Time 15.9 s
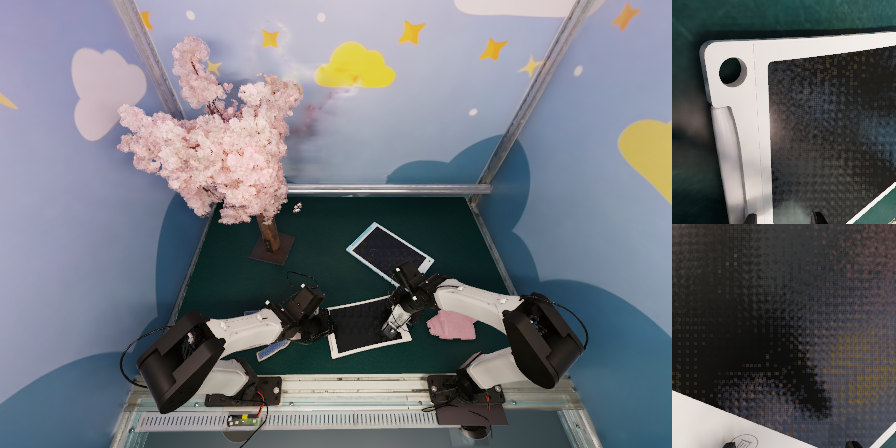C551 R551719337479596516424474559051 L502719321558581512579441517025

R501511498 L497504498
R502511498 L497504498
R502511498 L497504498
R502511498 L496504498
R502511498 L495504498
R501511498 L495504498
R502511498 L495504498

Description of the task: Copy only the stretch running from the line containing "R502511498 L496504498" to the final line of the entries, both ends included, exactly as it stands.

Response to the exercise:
R502511498 L496504498
R502511498 L495504498
R501511498 L495504498
R502511498 L495504498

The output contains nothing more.